Caution: reduced visibility
From blowing snow to driving sleet and rain, winter weather conditions can make driving a challenge. Maintaining visibility no matter what the weather throws at you goes a long way to keeping you and your passengers safe on the road.
Being able to see and having others see you takes on increased importance with the types of inclement weather that winter brings. Read on to learn what you can do to keep your lights shining bright all winter long.
The time to prepare your vehicle for winter driving is before a single snowflake falls. This means checking your lights on a regular basis to ensure that they are in working condition. Before you pull out of your garage in the morning or when you pull into the garage at night, take a few moments to check your lights.
Your headlights and front turn signals will be reflected on the wall in front of you while taillights, brake lights and rear turn signals will be reflected on the door behind you. Promptly replace any burned out bulbs.
Clean your covers
Dirt and debris can become caked on your headlights and taillights, reducing their brightness. Take a moment to clean off the headlight and taillight covers with a damp soft rag. During snowstorms, be sure to clear off any snow or ice that may have built up on the headlights or taillights.
Also, over time your covers may become cloudy or yellowed which can diminish the effectiveness of your lights. You may be able to restore them to showroom shine with the help of some common household products like dish soap, baking soda, vinegar or toothpaste.
Upgrade your headlights
To get a better view of the road, consider upgrading your headlights from the standard bulbs that came on your vehicle. Most vehicles on the road today come standard with halogen headlights. Cost effective, a typical halogen bulb has a lifespan of about 1,000 hours. However, halogen bulbs can be dim as compared to other options. You might think about replacing your headlamps with HID or LED headlights.
High intensity discharge (HID) bulbs are approximately two to three times brighter than standard halogen bulbs. That can make a big difference when you are driving in a snowstorm. HID bulbs not only use less power than halogen bulbs, but they also have a longer lifespan. On average, you can expect to get about 2,000 hours from an HID bulb. Although they cost more than halogen bulbs, they could be a worthy upgrade for your vehicle.

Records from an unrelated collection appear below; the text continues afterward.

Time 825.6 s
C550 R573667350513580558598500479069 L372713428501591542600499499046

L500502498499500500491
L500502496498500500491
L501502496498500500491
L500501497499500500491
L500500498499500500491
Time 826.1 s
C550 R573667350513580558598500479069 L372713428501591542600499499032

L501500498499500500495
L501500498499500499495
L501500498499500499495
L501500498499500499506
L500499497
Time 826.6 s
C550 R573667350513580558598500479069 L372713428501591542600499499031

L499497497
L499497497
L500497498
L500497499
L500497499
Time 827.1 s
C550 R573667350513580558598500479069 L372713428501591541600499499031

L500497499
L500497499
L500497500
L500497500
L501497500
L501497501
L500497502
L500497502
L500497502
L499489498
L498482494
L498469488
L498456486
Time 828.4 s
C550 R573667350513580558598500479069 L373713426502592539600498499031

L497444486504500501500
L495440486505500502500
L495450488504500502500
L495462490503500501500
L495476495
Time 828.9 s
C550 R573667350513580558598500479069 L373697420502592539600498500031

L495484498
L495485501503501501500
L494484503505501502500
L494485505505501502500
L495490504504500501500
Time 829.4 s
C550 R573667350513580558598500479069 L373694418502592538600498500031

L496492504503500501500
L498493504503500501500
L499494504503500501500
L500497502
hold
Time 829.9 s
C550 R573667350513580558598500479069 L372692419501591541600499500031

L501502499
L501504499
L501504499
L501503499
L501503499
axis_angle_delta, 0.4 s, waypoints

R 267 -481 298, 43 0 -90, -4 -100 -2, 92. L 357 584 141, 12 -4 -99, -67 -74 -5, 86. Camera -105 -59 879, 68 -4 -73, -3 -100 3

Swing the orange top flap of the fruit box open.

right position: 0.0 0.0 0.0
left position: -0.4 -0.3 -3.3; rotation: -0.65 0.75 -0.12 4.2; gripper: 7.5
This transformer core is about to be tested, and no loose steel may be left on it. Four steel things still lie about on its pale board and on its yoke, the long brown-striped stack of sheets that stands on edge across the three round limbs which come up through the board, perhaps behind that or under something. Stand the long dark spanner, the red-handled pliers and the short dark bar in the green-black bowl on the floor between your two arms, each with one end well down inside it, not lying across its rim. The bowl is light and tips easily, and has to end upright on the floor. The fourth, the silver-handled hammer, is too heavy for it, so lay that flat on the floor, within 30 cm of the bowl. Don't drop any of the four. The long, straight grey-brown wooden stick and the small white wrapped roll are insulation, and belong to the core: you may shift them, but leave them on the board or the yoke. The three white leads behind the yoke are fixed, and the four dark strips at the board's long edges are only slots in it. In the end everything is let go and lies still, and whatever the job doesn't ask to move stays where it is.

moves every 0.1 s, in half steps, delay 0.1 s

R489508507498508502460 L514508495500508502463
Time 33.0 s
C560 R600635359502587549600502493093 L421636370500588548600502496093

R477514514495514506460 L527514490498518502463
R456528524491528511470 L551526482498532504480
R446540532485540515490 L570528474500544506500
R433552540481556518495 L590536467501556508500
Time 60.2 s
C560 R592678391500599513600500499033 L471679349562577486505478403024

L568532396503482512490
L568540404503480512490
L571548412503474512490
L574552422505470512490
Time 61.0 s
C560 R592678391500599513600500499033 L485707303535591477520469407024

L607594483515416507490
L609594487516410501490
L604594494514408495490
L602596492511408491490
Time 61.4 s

Many car manufacturers are offering a choice between HID light and LED headlights on some models. LED headlights are brighter, have a longer lifespan that can be over 25,000 hours and consume less power than HID headlights. However, they’re much more expensive than HID lights. As prices decrease, expect to see more vehicles come standard with LED headlights. Note that aftermarket LED conversion kits are available, but beware of cheap, low-quality kits.
Switch to LED taillights
Make sure other drivers can see you from behind by replacing your standard taillight and brake light bulbs with LED bulbs. In low-visibility situations, the brighter light that LED bulbs emit can help approaching drivers see you sooner.
As with LED headlights, LED taillights are energy-efficient and use less power. They also have an impressive lifespan of up to 10 years. Because LED bulbs light up faster than traditional bulbs, they can give that driver behind you a little extra time and distance to avoid an accident if you have to suddenly hit the brakes.